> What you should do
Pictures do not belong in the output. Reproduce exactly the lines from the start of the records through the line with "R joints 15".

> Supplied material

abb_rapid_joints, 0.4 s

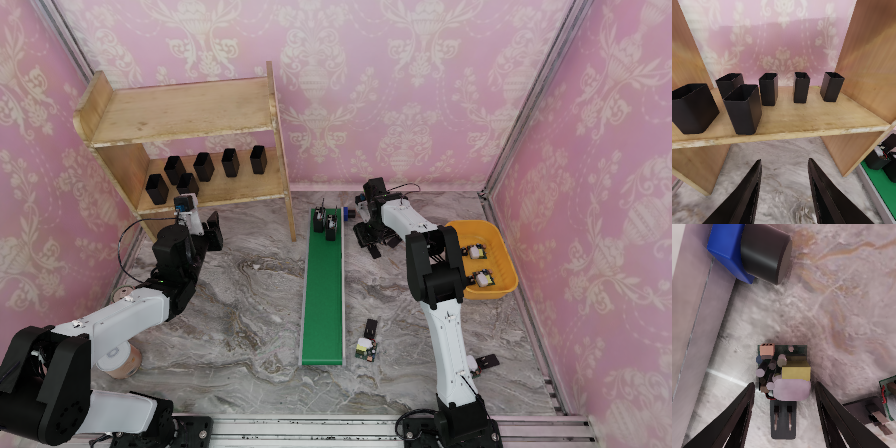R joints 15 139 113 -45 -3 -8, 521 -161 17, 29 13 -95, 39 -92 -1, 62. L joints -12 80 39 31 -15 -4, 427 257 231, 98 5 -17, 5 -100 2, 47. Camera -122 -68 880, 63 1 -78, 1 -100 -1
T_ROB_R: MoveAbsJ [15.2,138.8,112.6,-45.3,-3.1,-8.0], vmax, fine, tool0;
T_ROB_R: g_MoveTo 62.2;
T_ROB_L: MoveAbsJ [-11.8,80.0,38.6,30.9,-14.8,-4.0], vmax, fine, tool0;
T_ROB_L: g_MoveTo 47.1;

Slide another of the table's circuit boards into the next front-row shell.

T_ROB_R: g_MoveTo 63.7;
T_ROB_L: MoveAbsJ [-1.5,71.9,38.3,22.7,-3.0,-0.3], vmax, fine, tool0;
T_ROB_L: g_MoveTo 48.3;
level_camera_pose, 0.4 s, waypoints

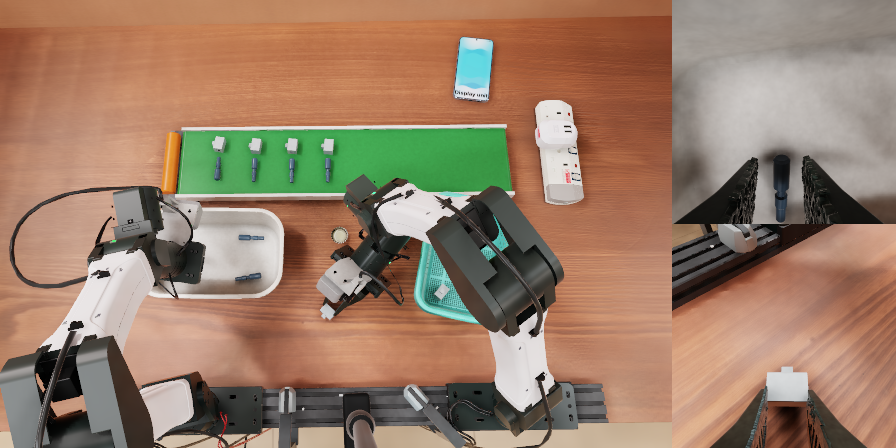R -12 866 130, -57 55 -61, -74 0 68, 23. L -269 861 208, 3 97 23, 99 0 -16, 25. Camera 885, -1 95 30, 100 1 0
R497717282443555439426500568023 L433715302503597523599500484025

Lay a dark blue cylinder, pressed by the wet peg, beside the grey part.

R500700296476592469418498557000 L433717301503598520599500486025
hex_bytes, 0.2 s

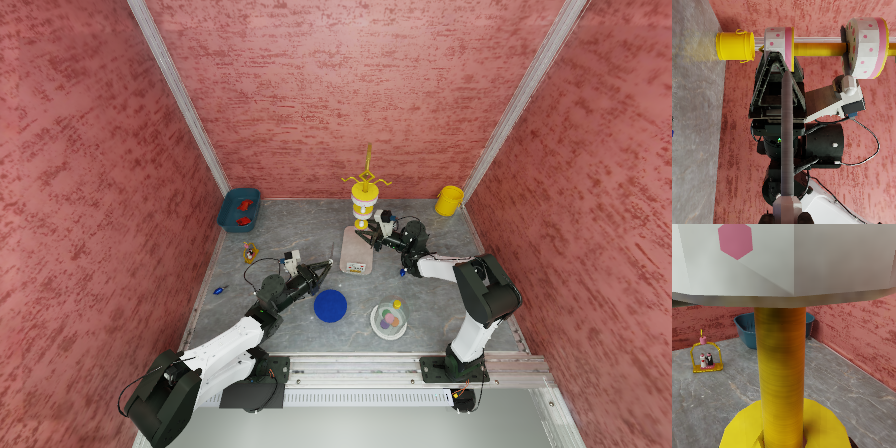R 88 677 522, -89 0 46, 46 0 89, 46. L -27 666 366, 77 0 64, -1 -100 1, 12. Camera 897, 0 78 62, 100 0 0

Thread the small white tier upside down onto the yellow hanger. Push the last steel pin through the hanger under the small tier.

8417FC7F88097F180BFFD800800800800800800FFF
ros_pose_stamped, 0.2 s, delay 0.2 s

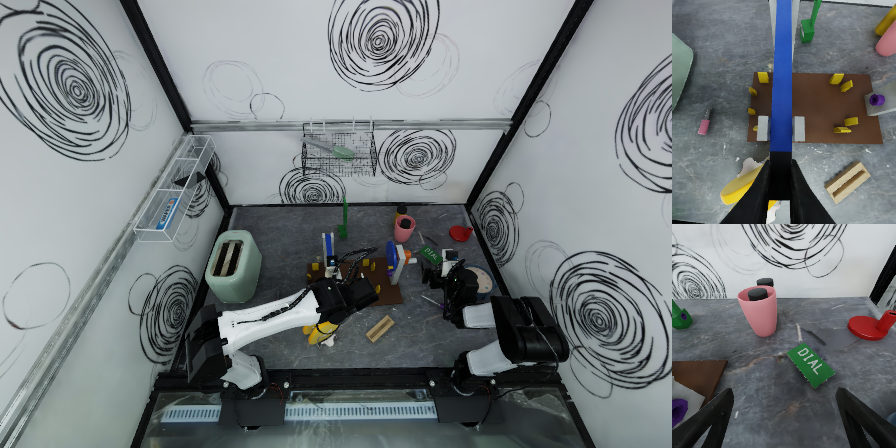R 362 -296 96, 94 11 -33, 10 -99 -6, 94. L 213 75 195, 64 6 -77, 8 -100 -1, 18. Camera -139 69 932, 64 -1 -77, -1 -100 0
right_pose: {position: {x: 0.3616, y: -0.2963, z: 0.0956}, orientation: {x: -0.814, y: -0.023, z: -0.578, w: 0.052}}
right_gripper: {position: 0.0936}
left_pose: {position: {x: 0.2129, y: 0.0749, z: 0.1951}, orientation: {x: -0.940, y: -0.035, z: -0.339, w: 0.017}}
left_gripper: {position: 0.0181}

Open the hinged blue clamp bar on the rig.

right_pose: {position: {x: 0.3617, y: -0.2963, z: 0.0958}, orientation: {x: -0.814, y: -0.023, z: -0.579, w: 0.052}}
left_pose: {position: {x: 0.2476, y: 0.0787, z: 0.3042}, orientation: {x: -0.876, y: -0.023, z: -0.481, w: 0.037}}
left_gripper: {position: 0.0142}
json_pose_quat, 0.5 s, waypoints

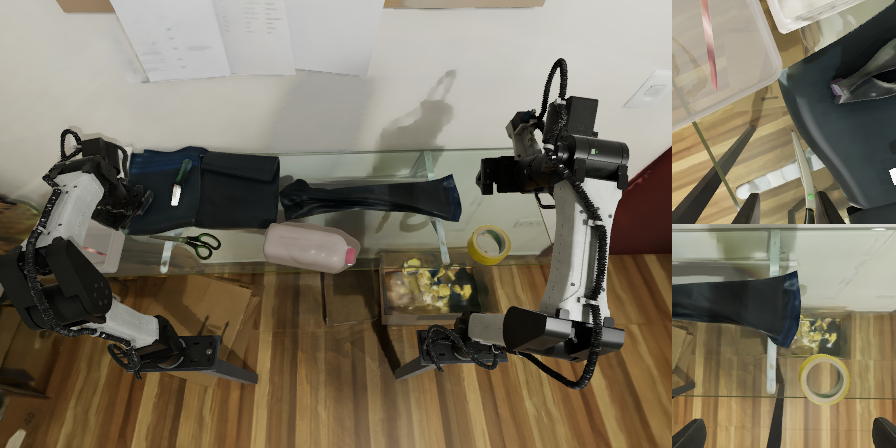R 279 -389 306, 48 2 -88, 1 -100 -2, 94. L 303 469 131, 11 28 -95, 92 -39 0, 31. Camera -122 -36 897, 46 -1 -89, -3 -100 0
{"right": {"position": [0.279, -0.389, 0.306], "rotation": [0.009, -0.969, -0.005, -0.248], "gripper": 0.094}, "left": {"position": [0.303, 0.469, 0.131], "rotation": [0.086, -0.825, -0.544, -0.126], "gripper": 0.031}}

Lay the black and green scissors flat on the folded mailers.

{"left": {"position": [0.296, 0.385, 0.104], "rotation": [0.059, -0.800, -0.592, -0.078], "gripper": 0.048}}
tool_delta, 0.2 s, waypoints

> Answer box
abb_rapid_joints, 0.4 s

R joints 15 139 113 -45 -3 -8, 521 -161 17, 29 13 -95, 39 -92 -1, 62. L joints -12 80 39 31 -15 -4, 427 257 231, 98 5 -17, 5 -100 2, 47. Camera -122 -68 880, 63 1 -78, 1 -100 -1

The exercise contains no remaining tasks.